The book was written in a matter of fact, almost laconic style. The author knew English and French almost as well as she knew her native Russian. Writing in English in the evenings or following day while the events recounted are still fresh in her mind she paints an astonishing word picture of the collapse of the Third Reich.

For example, her description of bombings and their aftermath is interspersed with accounts of everyday life in a war-time capital:

Monday, 22 November "Staying at the office late, as we have a boring conference. It is raining cats and dogs. Today is Georgie’s birthday."

Tuesday, 23 November "Last night the greater part of central Berlin was destroyed." This is followed by a long and very detailed description of how she and her family survived the first saturation bombing and resulting fires of that part of Berlin. It is all the more harrowing for its matter of factness and detailed description of how her house and those around it were damaged. An excerpt: "At every crash the house shook. The air pressure was dreadful and the noise deafening. For the first time I understood what the expression bomb carpet means. At one point there was a shower of broken glass and all three doors of the basement flew into the room, torn off their hinges...The crashes followed one another and were ear-splitting it seemed as if nothing could save us."

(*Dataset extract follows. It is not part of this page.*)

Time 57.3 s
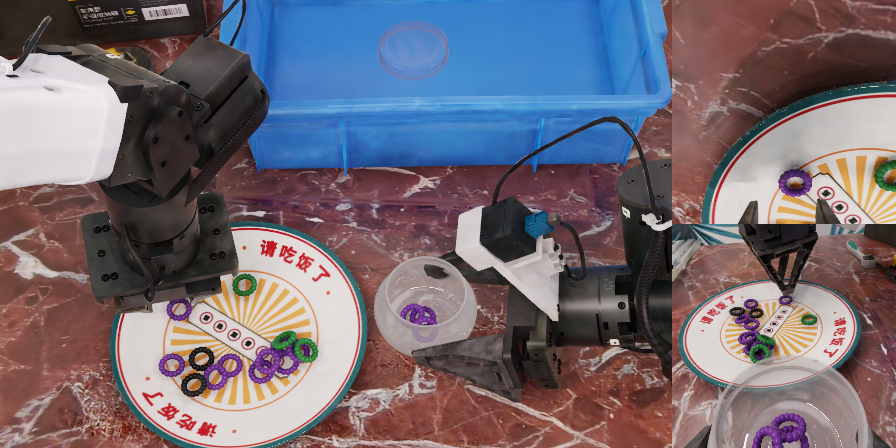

Wednesday, 24 November As Missy tried to get to work she saw more of the effects of the air raid: "As I continued down Lutzowstrasse the devastation grew worse; many buildings were still burning and I had to keep to the middle of the street which was difficult on account of the numerous wrecked trams. On the Lutzowplatz all the houses were burned out. I had to climb over mounds of smoking rubble, leaking water pipes and other wreckage to get across. The bridge over the river Spree was undamaged but on the other side all the buildings were destroyed. By now the sight of those endless rows of burnt-out or still burning buildings had got the better of me and I was beginning to feel panicky. The whole district, many of its houses so familiar to me, had been wiped out in just one night. I started to run and kept on running until a building collapsed as I passed..."

Missy relocated from Berlin to Vienna where she served as a nurse trying to help badly burned Luftwaffe officers and men. As a member of the former aristocracy in Russia she would not be treated well by the advancing Soviet army. After watching most of the émigré community flee she got on the last westbound train from Vienna before the rails were closed. By this time the reader (at least this reader) was so involved with her life that he was worried that she wouldn’t make it out in time—even though he knew that Princess Marie Vassiltchikov died in London in 1978.

There are several pages of pictures, many of which show Missy as a strikingly beautiful young woman.

A wonderful book that I recommend to all.